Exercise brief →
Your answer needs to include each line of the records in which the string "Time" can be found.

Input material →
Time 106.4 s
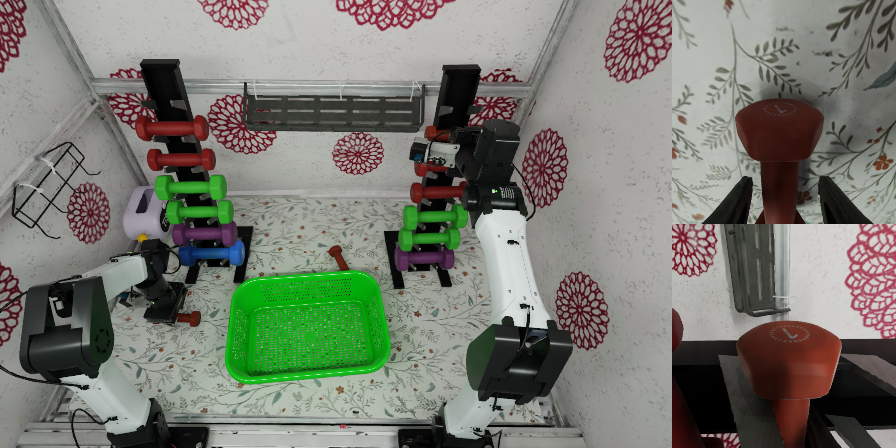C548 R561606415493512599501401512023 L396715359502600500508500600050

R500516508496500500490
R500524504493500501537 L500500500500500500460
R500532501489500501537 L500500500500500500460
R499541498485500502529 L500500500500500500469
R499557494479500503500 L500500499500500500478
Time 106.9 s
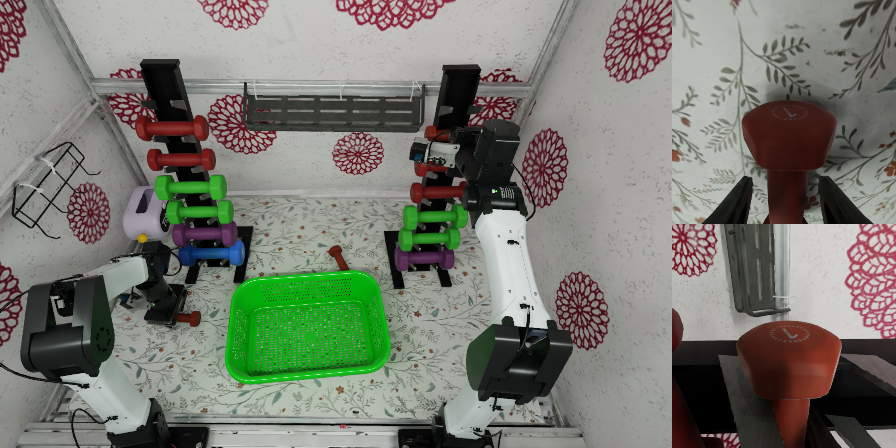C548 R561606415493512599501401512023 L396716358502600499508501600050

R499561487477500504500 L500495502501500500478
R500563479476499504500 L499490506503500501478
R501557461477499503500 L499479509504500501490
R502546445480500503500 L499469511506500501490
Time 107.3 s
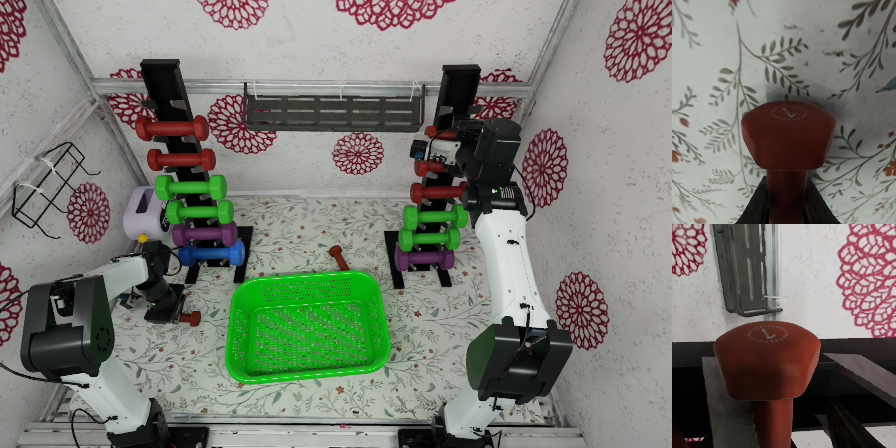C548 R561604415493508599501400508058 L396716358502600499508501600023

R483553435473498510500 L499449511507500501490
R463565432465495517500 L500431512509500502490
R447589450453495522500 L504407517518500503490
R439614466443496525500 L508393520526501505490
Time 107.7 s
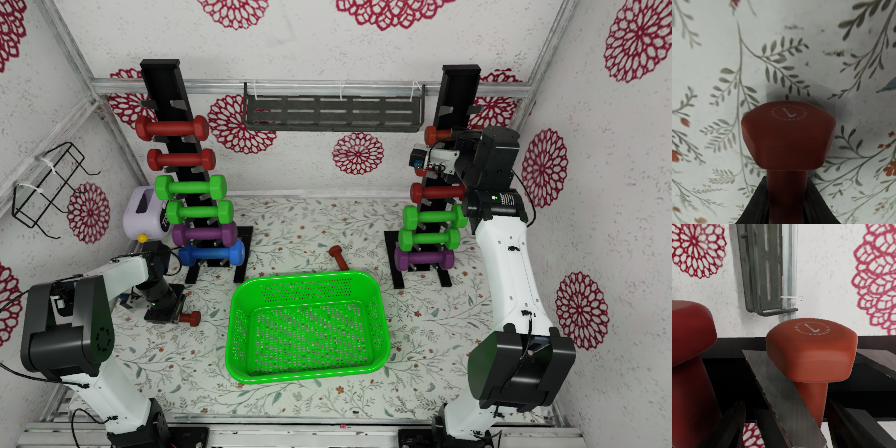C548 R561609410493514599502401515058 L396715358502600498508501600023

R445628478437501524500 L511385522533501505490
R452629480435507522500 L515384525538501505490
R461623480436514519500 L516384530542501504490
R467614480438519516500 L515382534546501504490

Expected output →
Time 106.4 s
Time 106.9 s
Time 107.3 s
Time 107.7 s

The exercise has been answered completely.